Progressive is a licensed insurance company operating in Texas, while J.D. Power and Mitchell International are third-party vendors that sell claims settlement software programs to insurers and other parties.

J.D. Power, a Troy, Michigan, company founded by James David Power III in 1968, is currently owned by a private equity firm, Thoma Bravo, with offices in Chicago, San Francisco, and Miami. In addition to software programs, the company also owns the National Automobile Dealers Association Guide for Used Vehicles. This guide is widely used to value vehicles, is available to the public, and is a useful reference in valuing used vehicles.

Mitchell International is a San Diego, California, software company formed in 1947. Mitchell recently joined two other companies, Genex and Coventry, to form Enlyte, a parent brand name "committed to simplifying and optimizing property, casualty, and disability claims processes and services."

Neither J.D. Power nor Mitchell is a licensed insurer, adjuster, insurance producer, or third-party administrator.

According to the Mitchell website, WCTL is a software program developed jointly by J.D. Power and Mitchell as "a statistically driven, fully automated, web-based, total loss valuation system that generates fair, market-driven values for loss vehicles." A visual representation of a four-step process followed by WCTL in calculating the total loss amount also appears on the company's website.

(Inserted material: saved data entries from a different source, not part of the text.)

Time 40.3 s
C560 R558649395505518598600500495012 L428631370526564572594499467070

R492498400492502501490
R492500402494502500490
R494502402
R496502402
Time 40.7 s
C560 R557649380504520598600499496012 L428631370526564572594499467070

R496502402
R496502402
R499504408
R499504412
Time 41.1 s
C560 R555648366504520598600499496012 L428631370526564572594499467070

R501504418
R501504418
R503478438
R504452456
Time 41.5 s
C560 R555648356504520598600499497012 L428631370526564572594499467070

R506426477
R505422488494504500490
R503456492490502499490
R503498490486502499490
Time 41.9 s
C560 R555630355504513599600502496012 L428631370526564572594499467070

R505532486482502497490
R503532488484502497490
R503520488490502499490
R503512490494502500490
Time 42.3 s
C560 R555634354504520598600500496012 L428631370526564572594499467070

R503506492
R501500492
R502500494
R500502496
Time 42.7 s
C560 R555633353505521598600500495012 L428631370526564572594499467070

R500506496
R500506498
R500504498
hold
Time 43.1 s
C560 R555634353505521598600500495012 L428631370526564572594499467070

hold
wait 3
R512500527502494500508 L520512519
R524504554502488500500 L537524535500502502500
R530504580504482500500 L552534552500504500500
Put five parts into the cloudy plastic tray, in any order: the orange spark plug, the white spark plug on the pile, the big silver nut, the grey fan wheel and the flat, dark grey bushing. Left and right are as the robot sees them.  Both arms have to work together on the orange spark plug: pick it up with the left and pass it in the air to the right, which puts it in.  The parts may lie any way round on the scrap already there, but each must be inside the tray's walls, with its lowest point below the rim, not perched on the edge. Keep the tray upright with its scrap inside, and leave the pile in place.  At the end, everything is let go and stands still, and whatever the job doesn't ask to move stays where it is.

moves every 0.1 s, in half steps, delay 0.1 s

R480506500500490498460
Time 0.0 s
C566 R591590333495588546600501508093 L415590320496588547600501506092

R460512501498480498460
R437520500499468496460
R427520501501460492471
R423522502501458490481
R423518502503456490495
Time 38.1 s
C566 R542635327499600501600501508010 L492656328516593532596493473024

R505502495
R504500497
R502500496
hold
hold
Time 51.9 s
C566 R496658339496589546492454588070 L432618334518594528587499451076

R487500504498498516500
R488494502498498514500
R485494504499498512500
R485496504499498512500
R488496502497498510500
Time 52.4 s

A Sample Valuation Report is available at Appraisal Engine, Total Loss Appraisals. Appraisal Engine is a fee-based company specializing in negotiating settlements of total losses on behalf of vehicle owners.

Mian's complaint charged that WCTL's valuation methodology lacked statistical validity. Accordingly, lack of validity support claims for breach of contract, bad faith, civil conspiracy, and tortious interference with the contract between Mian and Progressive resulted. Claims for breach of contract, bad faith, and civil conspiracy against Progressive were upheld, and, for defendants Mitchell and J.D. Power, the court upheld claims for tortious interference with contract and civil conspiracy.

In examining the statistical validity issue, Senior US District Court Judge Nancy F. Atlas applied primary jurisdiction rules and stayed all claims against the defendants until the Texas Department of Insurance (TDI) determined whether WCTL's methodology produced "actual cash value" in a statistically valid manner.

Primary jurisdiction is a judicially created doctrine invocable in the Fifth Circuit Court of Appeals if (a) it will promote even-handed treatment and uniformity in a highly regulated area or when sporadic action by federal courts would disrupt an agency's regulatory scheme, or (b) the agency possesses expertise in a specialized area with which the courts are relatively unfamiliar.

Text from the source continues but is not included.